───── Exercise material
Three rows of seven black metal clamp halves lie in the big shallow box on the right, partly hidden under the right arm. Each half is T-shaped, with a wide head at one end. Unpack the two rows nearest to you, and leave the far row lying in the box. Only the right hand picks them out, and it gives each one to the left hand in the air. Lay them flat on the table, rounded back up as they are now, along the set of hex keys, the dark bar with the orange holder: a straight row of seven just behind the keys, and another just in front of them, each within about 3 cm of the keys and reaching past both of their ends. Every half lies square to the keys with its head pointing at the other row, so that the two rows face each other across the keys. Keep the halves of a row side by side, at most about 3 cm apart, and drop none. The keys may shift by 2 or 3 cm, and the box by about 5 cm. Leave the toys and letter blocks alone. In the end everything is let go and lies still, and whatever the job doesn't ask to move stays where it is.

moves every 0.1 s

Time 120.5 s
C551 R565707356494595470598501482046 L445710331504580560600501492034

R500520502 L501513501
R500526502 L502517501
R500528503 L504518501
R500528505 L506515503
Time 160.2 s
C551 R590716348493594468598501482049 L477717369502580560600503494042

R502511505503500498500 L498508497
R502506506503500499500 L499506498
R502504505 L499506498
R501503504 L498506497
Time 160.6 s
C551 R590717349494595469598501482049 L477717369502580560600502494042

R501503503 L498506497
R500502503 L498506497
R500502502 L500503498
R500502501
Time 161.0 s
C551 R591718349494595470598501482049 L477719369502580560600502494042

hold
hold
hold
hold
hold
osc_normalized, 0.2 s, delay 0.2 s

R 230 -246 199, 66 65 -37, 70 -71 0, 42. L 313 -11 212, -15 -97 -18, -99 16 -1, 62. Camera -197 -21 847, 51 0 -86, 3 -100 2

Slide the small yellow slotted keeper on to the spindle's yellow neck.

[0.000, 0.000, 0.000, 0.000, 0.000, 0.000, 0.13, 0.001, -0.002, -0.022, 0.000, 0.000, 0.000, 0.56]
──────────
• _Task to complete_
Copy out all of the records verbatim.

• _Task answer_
Three rows of seven black metal clamp halves lie in the big shallow box on the right, partly hidden under the right arm. Each half is T-shaped, with a wide head at one end. Unpack the two rows nearest to you, and leave the far row lying in the box. Only the right hand picks them out, and it gives each one to the left hand in the air. Lay them flat on the table, rounded back up as they are now, along the set of hex keys, the dark bar with the orange holder: a straight row of seven just behind the keys, and another just in front of them, each within about 3 cm of the keys and reaching past both of their ends. Every half lies square to the keys with its head pointing at the other row, so that the two rows face each other across the keys. Keep the halves of a row side by side, at most about 3 cm apart, and drop none. The keys may shift by 2 or 3 cm, and the box by about 5 cm. Leave the toys and letter blocks alone. In the end everything is let go and lies still, and whatever the job doesn't ask to move stays where it is.

moves every 0.1 s

Time 120.5 s
C551 R565707356494595470598501482046 L445710331504580560600501492034

R500520502 L501513501
R500526502 L502517501
R500528503 L504518501
R500528505 L506515503
Time 160.2 s
C551 R590716348493594468598501482049 L477717369502580560600503494042

R502511505503500498500 L498508497
R502506506503500499500 L499506498
R502504505 L499506498
R501503504 L498506497
Time 160.6 s
C551 R590717349494595469598501482049 L477717369502580560600502494042

R501503503 L498506497
R500502503 L498506497
R500502502 L500503498
R500502501
Time 161.0 s
C551 R591718349494595470598501482049 L477719369502580560600502494042

hold
hold
hold
hold
hold
osc_normalized, 0.2 s, delay 0.2 s

R 230 -246 199, 66 65 -37, 70 -71 0, 42. L 313 -11 212, -15 -97 -18, -99 16 -1, 62. Camera -197 -21 847, 51 0 -86, 3 -100 2

Slide the small yellow slotted keeper on to the spindle's yellow neck.

[0.000, 0.000, 0.000, 0.000, 0.000, 0.000, 0.13, 0.001, -0.002, -0.022, 0.000, 0.000, 0.000, 0.56]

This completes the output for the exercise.